The Federal Circuit began its analysis noting that the question of infringement turned entirely on the proper construction for the term “establishing.” The district court held that the term “establishing” required the endpoint of the communication cycle to be communicated to the remotes before any remote transmits frames to the hub. On appeal, Atlas argued that the term “establishing” should be construed as “initiating,” in accordance with its plain and ordinary meaning. According to Atlas, “initiating” meant that the hub need not define the start and duration of communication cycles and their intervals, let alone transmit that definitional information. The Court disagreed, explaining that, in the context of the patent, the word must mean more than simply “initiating.” Rather, the context made clear that “establishing” means that information must be sent before the remotes begin transmitting. The Court also rejected Atlas’ reliance on a claim differentiation argument, explaining that the Court has “been cautious in assessing the force of claim differentiation in particular settings, recognizing that patentees often use different language to capture the same invention, discounting it where it is invoked based on independent claims rather than the relation of an independent and dependent claim, and not permitting it to override the strong evidence of meaning supplied by the specification.”
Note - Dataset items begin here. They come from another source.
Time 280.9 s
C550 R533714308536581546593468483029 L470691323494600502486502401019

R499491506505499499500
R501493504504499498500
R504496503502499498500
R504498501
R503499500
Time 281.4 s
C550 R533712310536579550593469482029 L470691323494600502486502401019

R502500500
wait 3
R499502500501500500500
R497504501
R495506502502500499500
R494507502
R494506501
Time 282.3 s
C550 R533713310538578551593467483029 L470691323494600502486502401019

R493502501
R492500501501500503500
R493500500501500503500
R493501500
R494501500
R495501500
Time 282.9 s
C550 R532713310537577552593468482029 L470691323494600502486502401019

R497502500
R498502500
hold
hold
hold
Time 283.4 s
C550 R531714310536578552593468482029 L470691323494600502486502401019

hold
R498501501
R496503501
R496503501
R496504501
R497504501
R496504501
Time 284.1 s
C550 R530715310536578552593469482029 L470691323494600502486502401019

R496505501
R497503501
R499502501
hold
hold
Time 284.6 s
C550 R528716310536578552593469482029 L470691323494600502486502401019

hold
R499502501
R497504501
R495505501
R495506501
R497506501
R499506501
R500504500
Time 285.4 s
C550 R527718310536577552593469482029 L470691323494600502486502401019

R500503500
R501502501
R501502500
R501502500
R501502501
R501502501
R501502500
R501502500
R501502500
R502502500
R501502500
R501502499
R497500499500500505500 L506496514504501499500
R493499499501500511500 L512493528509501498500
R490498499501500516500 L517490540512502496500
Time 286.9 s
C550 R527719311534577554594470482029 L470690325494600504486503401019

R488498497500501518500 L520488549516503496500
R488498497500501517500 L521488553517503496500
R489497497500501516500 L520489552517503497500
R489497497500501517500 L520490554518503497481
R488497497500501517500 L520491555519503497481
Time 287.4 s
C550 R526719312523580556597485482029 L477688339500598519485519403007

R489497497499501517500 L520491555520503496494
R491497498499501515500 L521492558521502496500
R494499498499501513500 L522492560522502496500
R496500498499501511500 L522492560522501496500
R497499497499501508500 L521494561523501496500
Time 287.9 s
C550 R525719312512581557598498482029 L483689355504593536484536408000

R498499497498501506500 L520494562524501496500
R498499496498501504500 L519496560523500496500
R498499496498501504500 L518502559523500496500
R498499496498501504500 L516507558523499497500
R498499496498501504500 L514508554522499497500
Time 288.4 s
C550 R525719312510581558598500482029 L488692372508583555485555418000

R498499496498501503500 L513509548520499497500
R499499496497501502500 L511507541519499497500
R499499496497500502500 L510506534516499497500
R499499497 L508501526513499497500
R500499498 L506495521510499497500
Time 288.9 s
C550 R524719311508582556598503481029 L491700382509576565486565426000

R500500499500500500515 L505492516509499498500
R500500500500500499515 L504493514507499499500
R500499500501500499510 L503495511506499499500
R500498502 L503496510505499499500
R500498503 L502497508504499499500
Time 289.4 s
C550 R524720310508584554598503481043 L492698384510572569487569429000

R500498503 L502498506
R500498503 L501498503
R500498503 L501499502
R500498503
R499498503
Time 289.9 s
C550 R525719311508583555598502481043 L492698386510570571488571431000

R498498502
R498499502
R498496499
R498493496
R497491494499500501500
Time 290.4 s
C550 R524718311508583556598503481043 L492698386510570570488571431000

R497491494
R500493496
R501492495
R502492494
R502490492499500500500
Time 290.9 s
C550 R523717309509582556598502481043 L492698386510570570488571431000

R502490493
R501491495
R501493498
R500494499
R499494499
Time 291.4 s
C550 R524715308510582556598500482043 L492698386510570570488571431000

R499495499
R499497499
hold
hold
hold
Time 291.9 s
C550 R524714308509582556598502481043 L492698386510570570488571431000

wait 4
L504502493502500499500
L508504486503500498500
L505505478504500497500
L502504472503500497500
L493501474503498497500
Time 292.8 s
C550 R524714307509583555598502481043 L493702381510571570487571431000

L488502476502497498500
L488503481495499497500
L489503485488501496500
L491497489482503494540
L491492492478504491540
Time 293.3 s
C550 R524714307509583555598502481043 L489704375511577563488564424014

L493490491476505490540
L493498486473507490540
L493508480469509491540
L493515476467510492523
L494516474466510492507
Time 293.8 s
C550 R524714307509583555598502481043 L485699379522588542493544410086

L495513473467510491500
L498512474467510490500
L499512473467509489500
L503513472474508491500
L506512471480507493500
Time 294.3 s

Next, the Court turned to the district court’s validity ruling, which likewise turned on a claim construction issue. Here, the Court found that “the district court’s construction is ambiguous on its face.” The district court’s construction was based on the plain and ordinary meaning of the disputed claim term. Looking again to the context provided by the claims and specification, the Court reversed the district court, finding that the district court erred by not “rely[ing] on anything for its construction except the claim words understood in isolation.”

The same day, the Federal Circuit issued another opinion vacating and remanding the district court’s summary judgment of non-infringement in the above-discussed related case, finding that the court’s holding was based on an incorrect claim construction. Atlas IP, LLC v. St. Jude Medical, Inc., Case No. 15-1190 (Fed. Cir., Oct. 29, 2015) (Taranto, J.). Here, the Federal Circuit disagreed with the district court’s construction of the term “in advance,” which appears in the same patent. According to the Court, the district court’s construction was overly narrow when the disputed term is properly considered in the context of the claim language and the specification.